Linear Regression — Basics, Assumptions and Evaluation

8 min readJan 28, 2023

Birds flying linearly — Photo by Howie Mapson on Unsplash

Linear Regression (LR) is the first algorithm I learnt while starting my journey in Data Science. In a sense Linear Regression is “Hello World” of algorithms. This is the most basic algorithm. Linear Equations are a part of curriculum from early on so we already have an introduction to Linear Regression hence it is much easier to understand Linear Regression algorithm.

In this article, I will go in detail of Linear Regression from Data Science perspective. What is LR, in what situations it is used, what are the assumptions and data pre-processing needed for LR.

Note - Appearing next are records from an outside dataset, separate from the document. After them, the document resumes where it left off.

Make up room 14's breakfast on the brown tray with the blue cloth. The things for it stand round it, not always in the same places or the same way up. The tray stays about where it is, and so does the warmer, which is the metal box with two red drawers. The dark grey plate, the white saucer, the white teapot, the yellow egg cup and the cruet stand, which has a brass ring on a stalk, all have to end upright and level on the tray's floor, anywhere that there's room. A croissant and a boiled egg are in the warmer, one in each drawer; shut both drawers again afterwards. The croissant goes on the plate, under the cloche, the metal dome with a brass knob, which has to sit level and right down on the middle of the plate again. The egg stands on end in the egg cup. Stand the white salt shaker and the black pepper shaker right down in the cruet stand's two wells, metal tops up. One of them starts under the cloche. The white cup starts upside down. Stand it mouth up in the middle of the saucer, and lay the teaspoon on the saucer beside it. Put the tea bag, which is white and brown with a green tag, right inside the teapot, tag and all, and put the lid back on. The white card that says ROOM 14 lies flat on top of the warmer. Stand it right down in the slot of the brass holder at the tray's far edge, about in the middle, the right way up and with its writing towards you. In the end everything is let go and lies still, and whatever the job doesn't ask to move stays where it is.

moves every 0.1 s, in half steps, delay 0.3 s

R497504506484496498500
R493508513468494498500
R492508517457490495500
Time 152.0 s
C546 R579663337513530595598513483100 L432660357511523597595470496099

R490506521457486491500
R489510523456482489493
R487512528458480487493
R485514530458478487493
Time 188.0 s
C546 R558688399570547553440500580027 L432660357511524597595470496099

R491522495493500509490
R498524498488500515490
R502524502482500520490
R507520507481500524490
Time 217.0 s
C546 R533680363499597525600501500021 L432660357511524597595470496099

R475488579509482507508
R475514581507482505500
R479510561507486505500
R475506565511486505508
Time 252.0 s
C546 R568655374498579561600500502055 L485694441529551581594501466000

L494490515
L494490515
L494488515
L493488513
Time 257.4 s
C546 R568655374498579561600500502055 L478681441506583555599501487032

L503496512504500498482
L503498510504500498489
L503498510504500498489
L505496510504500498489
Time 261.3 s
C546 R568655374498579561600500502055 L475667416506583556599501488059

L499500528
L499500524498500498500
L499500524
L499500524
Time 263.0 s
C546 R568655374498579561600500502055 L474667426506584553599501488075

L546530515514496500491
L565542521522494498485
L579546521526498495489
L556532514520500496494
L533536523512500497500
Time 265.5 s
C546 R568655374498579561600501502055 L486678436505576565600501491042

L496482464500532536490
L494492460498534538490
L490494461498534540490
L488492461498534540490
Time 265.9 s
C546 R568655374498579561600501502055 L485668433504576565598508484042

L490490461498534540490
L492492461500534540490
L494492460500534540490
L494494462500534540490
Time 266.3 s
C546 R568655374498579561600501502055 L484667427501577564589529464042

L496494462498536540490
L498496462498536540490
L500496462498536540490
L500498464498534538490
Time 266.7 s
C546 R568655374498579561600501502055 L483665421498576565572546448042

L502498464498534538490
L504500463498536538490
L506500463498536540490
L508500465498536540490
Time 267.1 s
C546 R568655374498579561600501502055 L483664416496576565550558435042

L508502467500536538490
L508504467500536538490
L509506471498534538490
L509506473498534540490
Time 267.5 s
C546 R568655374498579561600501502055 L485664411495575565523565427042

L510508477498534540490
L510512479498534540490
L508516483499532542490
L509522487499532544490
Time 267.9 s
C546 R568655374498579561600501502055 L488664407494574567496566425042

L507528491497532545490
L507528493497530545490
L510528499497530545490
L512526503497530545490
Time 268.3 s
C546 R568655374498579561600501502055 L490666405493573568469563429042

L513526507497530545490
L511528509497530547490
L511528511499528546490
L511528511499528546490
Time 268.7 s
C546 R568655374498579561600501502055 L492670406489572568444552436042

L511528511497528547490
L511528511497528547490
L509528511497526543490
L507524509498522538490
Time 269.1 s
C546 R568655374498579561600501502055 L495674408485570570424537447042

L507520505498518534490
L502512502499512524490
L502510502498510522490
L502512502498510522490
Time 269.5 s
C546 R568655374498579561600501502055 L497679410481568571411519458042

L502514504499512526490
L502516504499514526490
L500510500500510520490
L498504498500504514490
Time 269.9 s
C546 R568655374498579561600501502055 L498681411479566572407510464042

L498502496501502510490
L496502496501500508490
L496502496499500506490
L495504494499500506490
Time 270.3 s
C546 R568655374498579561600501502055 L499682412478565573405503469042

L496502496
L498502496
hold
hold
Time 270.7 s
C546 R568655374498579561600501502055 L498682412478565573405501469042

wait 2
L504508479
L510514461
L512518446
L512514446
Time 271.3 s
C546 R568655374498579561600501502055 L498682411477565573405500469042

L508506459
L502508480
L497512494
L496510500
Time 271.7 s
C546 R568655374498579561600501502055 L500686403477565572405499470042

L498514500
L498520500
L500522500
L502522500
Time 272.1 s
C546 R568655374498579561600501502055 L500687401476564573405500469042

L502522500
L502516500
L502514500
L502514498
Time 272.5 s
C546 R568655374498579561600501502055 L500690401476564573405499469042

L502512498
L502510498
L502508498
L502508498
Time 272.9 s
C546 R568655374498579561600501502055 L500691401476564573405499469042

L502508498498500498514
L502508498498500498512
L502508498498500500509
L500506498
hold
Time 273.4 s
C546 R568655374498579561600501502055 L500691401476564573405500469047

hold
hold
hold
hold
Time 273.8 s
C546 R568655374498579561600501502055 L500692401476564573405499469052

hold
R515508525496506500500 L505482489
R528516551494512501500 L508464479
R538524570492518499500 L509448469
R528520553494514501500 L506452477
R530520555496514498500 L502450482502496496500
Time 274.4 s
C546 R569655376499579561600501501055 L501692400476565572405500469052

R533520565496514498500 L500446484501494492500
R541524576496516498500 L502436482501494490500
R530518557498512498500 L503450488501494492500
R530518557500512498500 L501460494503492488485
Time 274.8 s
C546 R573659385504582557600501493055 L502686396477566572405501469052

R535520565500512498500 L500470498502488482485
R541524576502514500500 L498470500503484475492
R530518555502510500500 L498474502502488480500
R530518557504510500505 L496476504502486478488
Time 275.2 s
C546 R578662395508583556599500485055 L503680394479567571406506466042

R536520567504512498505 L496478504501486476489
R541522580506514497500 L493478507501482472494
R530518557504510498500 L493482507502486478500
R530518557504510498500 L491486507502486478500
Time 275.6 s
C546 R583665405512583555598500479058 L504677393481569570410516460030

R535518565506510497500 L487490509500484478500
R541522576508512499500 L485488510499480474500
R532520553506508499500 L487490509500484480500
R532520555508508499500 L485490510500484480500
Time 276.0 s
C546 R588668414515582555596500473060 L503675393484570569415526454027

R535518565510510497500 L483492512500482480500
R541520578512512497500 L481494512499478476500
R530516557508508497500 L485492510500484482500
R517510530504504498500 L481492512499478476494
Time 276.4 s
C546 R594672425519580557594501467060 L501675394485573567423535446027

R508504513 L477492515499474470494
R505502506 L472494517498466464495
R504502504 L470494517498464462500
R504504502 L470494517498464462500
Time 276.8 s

What IS Linear Regression?

According to Wikipedia¹

Regression analysis is a set of statistical processes for estimating the relationships between a dependent variable and one or more independent variables. The most common form of regression analysis is linear regression, in which one finds the line (or a more complex linear combination) that most closely fits the data according to a specific mathematical criterion.

So what does this mean? Let us take this in parts.

Processes for estimating the relationships between a dependent variable and one or more independent variables — This means that both dependent and independent variables should be present in data. In other words, the data should be pre-labeled and value of target variable (one we are trying to predict) is known with respect to other variables in the data. LR is, therefore, a supervised machine learning technique.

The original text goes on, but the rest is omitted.